Why we need The Burkhart Center

In a moment of synchronicity, Jungian psychologist James Hollis’ Tracking the Gods: The Place of Myth in Modern Life fell into my hands just while packing for my final October Diamond Approach retreat in Colorado (after 18 years with this spiritual community).

Written over 20 years ago, it fit all my packing qualifications, being light, thin (150 pages), and paperback. Little did I realize how heavy and en-lightening it would be (although you really can’t lose with Jim Hollis). While describing the modern erosion of “myth-consciousness,” Hollis writes that there is “no greater testimony to the collapse of mythic connection than the death of God.”

I don’t think anyone reading this will be offended, nor even misunderstand the term “death of God.” For Hollis it “means that the mythic center that held culture together has lost its power,” and goes on to say that we can speak of the death of God in a number of ways. In fact, notice how prescient this next quote is, written in 1995: “The cultural death of God occurs when the mystery is subsumed by cultural values, confused with, for example, nationalism or racism, or misused in the ratification of the powers of the establishment.” It’s like he predicted 2017 America.

He then quotes Danish theologian Soren Kierkegaard’s remark: “The God which can be pointed out is an idol, and the religiosity that makes an outward show is an imperfect form of religiosity.” How much more true that seems today than 100 years ago when Kierkegaard was being vilified for such rhetoric.

And that, in part, explains why we need such organizations as The Burkhart Center: to revitalize that mythic center and “re-enchant” the universe, as Richard Tarnas so cogently refers to our task today.

Relating more directly still to the vision of The Burkhart Center, however, is Hollis’ description of the “psychological experience of the death of God:”

The psychological experience of the death of God is recast millions of times in the lives of individuals who feel no vital contact with the numinous, no matter how desperate their yearning nor faithful their attendance at a putative religious institution.

My entire adult life has been dedicated to the recognition that there is a “spiritual” reality that is both integrated with “physical” reality and informs and [literally] “fleshes out” that reality with wholeness and in love. Remove the spiritual from the physical and you get the deadness of the world we live in today, as Hollis notes above. Remove the physical from the spiritual and you get a “spiritualized” form of religion dissociated from true Reality, only concerned about some form or other of “getting to heaven.”

But as the mystical paths of all spiritual traditions have recognized and experienced, “contact with the numinous” is not only possible, but an everyday experience. These mystical paths recognize, however, that we are cut off from that lived reality, disconnected from our true nature, the true Reality.

What we offer at The Burkhart Center are very small, and hopefully, very large ways to reconnect with our true, or divine, nature.
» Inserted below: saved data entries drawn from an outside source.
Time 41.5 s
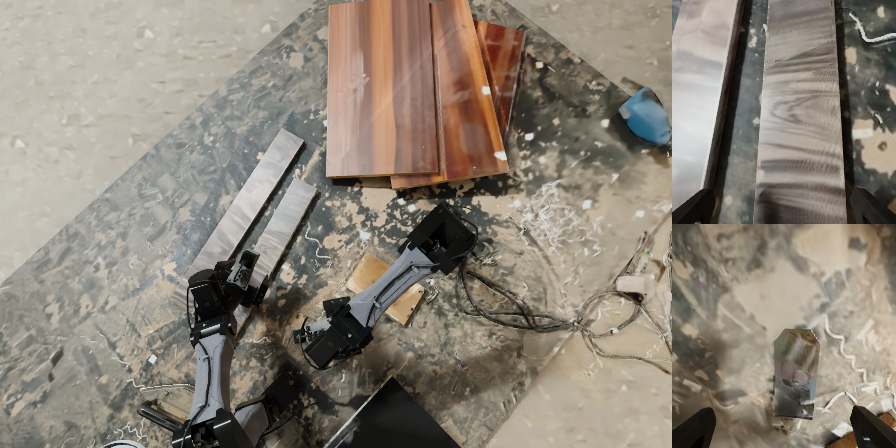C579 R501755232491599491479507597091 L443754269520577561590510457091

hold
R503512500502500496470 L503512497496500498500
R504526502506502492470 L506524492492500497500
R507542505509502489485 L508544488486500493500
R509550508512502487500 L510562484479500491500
And this doesn’t happen by ignoring the physical reality, but by diving in the deep end* and exploring the inner nature of our mental, physical and emotional being—what many traditions call the “soul.” Therefore, we find that offering various opportunities, practices and resources for “Nurturing Mind, Heart and Body” in safe, sacred spaces where individuals from all traditions, or from no tradition at all, can make themselves more available to the Divine Love that is the Ground of our Being. I love how Christian mystic James Finley puts it: “We stack the deck in our favor,” he says:

We tend to show up for sunsets. We see to it that we do not miss that quiet moment alone in the morning on the back porch with a cup of coffee before the hectic pace of the day begins. …For it is our situation as human beings that we are powerless to produce by our efforts that union with God that alone fulfills our hearts. But what we can do is freely will to make ourselves as vulnerable and receptive as possible to the influx of grace.
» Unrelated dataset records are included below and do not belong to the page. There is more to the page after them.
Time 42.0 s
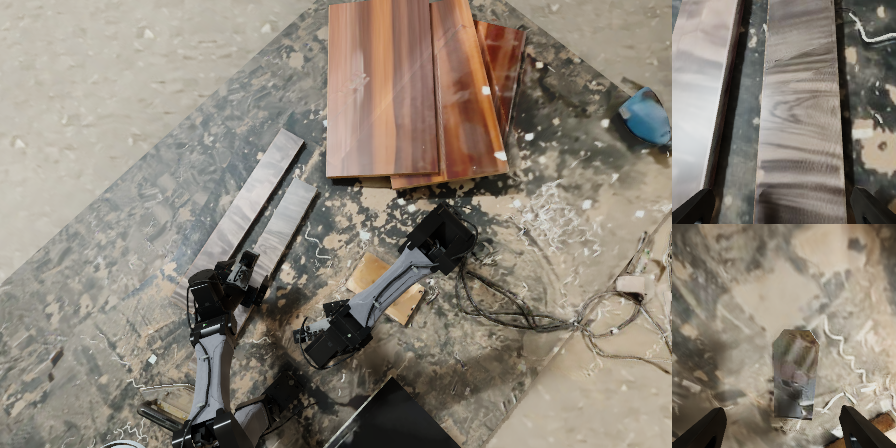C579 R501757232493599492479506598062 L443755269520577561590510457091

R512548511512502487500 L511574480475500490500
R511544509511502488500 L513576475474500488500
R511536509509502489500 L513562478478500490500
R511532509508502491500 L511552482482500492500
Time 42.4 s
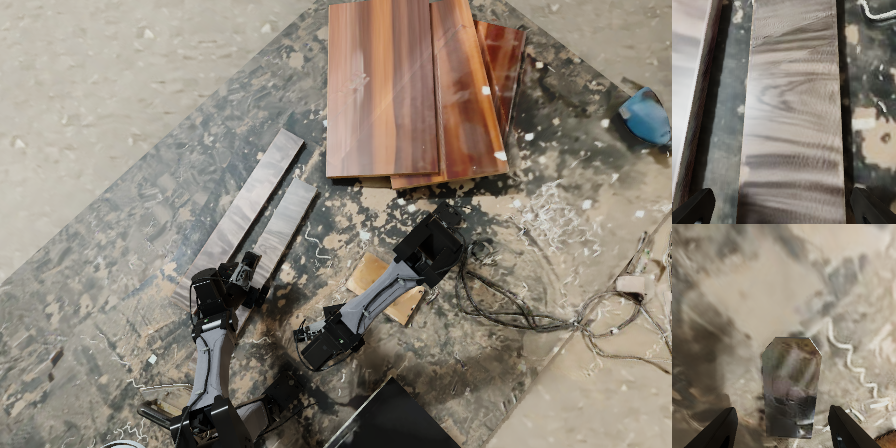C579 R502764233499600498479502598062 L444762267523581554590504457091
“The critical test,” says Jim Hollis, “is whether a person is linked to mystery and is somehow transformed by it.” Through The Burkhart Center we hope to assist people to experience and pass this critical test, “to make ourselves as vulnerable and receptive as possible to the influx of grace.”

Shalom,

David

David Hett is the Spiritual Director of The Burkhart Center

*Right now “we are diving headfirst into the shallow end of the pool,” says Ken Wilber, in his big, new book that you can’t even carry to a coffee shop much less on a plane: The Religion of Tomorrow (hardback, 772 pages, when you read the footnotes as I do). Wilber writes that by having “no ultimate Truth,” Western society “throws its hands up and awaits technological advances to address any really severe and persistent headaches.” Instead, he says:

We are diving headfirst into the shallow end of the pool, and encouraging all of our fellow citizens to do the same as fast as they possibly can. It’s mass suicide…and to make matters worse, we’re proud of it! Proud that we are wallowing in relative truth and that we adamantly maintain that there is no ultimate Truth anywhere anyway. But ultimate Truth is not something that can be rationally demonstrated or proven. 

Wilber is correct. It can’t be proven rationally. You have to experience it—you have to somehow regain that “vital contact with the numinous.”